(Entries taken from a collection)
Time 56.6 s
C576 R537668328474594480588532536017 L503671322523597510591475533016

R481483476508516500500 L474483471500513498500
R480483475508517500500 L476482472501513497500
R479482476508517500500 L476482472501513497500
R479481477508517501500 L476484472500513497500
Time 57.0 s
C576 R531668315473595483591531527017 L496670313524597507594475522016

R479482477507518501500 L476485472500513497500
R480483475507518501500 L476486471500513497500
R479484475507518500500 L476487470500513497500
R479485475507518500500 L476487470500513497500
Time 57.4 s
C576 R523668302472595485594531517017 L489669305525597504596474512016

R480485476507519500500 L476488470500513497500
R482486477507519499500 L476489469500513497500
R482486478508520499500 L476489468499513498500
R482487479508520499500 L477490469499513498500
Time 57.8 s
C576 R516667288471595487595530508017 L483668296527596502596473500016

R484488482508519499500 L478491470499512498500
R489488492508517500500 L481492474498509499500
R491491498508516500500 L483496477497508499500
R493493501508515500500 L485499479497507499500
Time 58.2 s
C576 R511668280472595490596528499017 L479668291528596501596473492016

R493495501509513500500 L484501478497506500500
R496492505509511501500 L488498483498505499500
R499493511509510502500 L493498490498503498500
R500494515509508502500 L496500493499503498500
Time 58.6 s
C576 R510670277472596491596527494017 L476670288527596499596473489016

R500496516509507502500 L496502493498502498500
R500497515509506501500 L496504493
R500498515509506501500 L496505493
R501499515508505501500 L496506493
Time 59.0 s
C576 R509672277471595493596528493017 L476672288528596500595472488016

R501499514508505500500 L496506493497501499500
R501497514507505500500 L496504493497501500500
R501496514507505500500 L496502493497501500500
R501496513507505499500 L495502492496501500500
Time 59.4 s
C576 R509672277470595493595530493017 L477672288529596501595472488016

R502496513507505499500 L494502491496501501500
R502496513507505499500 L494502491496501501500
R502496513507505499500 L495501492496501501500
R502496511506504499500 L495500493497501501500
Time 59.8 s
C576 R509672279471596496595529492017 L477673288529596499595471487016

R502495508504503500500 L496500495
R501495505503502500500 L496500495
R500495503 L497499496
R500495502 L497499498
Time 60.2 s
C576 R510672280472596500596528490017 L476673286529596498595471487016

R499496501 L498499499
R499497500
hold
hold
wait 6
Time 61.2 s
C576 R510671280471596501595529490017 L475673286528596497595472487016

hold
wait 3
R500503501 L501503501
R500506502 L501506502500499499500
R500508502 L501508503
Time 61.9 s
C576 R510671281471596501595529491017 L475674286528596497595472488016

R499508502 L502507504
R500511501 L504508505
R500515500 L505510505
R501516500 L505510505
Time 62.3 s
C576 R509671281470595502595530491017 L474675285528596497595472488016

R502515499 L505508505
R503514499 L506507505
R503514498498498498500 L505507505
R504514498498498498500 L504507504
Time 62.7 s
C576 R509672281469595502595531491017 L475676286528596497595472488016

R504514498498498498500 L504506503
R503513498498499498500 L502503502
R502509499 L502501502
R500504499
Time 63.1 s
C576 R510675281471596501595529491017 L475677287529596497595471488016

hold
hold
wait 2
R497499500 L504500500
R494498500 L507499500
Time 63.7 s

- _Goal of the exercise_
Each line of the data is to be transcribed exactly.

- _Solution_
Time 56.6 s
C576 R537668328474594480588532536017 L503671322523597510591475533016

R481483476508516500500 L474483471500513498500
R480483475508517500500 L476482472501513497500
R479482476508517500500 L476482472501513497500
R479481477508517501500 L476484472500513497500
Time 57.0 s
C576 R531668315473595483591531527017 L496670313524597507594475522016

R479482477507518501500 L476485472500513497500
R480483475507518501500 L476486471500513497500
R479484475507518500500 L476487470500513497500
R479485475507518500500 L476487470500513497500
Time 57.4 s
C576 R523668302472595485594531517017 L489669305525597504596474512016

R480485476507519500500 L476488470500513497500
R482486477507519499500 L476489469500513497500
R482486478508520499500 L476489468499513498500
R482487479508520499500 L477490469499513498500
Time 57.8 s
C576 R516667288471595487595530508017 L483668296527596502596473500016

R484488482508519499500 L478491470499512498500
R489488492508517500500 L481492474498509499500
R491491498508516500500 L483496477497508499500
R493493501508515500500 L485499479497507499500
Time 58.2 s
C576 R511668280472595490596528499017 L479668291528596501596473492016

R493495501509513500500 L484501478497506500500
R496492505509511501500 L488498483498505499500
R499493511509510502500 L493498490498503498500
R500494515509508502500 L496500493499503498500
Time 58.6 s
C576 R510670277472596491596527494017 L476670288527596499596473489016

R500496516509507502500 L496502493498502498500
R500497515509506501500 L496504493
R500498515509506501500 L496505493
R501499515508505501500 L496506493
Time 59.0 s
C576 R509672277471595493596528493017 L476672288528596500595472488016

R501499514508505500500 L496506493497501499500
R501497514507505500500 L496504493497501500500
R501496514507505500500 L496502493497501500500
R501496513507505499500 L495502492496501500500
Time 59.4 s
C576 R509672277470595493595530493017 L477672288529596501595472488016

R502496513507505499500 L494502491496501501500
R502496513507505499500 L494502491496501501500
R502496513507505499500 L495501492496501501500
R502496511506504499500 L495500493497501501500
Time 59.8 s
C576 R509672279471596496595529492017 L477673288529596499595471487016

R502495508504503500500 L496500495
R501495505503502500500 L496500495
R500495503 L497499496
R500495502 L497499498
Time 60.2 s
C576 R510672280472596500596528490017 L476673286529596498595471487016

R499496501 L498499499
R499497500
hold
hold
wait 6
Time 61.2 s
C576 R510671280471596501595529490017 L475673286528596497595472487016

hold
wait 3
R500503501 L501503501
R500506502 L501506502500499499500
R500508502 L501508503
Time 61.9 s
C576 R510671281471596501595529491017 L475674286528596497595472488016

R499508502 L502507504
R500511501 L504508505
R500515500 L505510505
R501516500 L505510505
Time 62.3 s
C576 R509671281470595502595530491017 L474675285528596497595472488016

R502515499 L505508505
R503514499 L506507505
R503514498498498498500 L505507505
R504514498498498498500 L504507504
Time 62.7 s
C576 R509672281469595502595531491017 L475676286528596497595472488016

R504514498498498498500 L504506503
R503513498498499498500 L502503502
R502509499 L502501502
R500504499
Time 63.1 s
C576 R510675281471596501595529491017 L475677287529596497595471488016

hold
hold
wait 2
R497499500 L504500500
R494498500 L507499500
Time 63.7 s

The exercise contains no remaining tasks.